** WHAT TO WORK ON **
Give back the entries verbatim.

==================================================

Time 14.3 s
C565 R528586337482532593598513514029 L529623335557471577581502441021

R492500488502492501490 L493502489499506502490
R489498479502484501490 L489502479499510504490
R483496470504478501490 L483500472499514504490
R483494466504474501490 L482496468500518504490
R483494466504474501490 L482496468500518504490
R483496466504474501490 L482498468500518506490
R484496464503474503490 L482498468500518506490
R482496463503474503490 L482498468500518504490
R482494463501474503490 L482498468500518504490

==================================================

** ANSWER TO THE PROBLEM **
Time 14.3 s
C565 R528586337482532593598513514029 L529623335557471577581502441021

R492500488502492501490 L493502489499506502490
R489498479502484501490 L489502479499510504490
R483496470504478501490 L483500472499514504490
R483494466504474501490 L482496468500518504490
R483494466504474501490 L482496468500518504490
R483496466504474501490 L482498468500518506490
R484496464503474503490 L482498468500518506490
R482496463503474503490 L482498468500518504490
R482494463501474503490 L482498468500518504490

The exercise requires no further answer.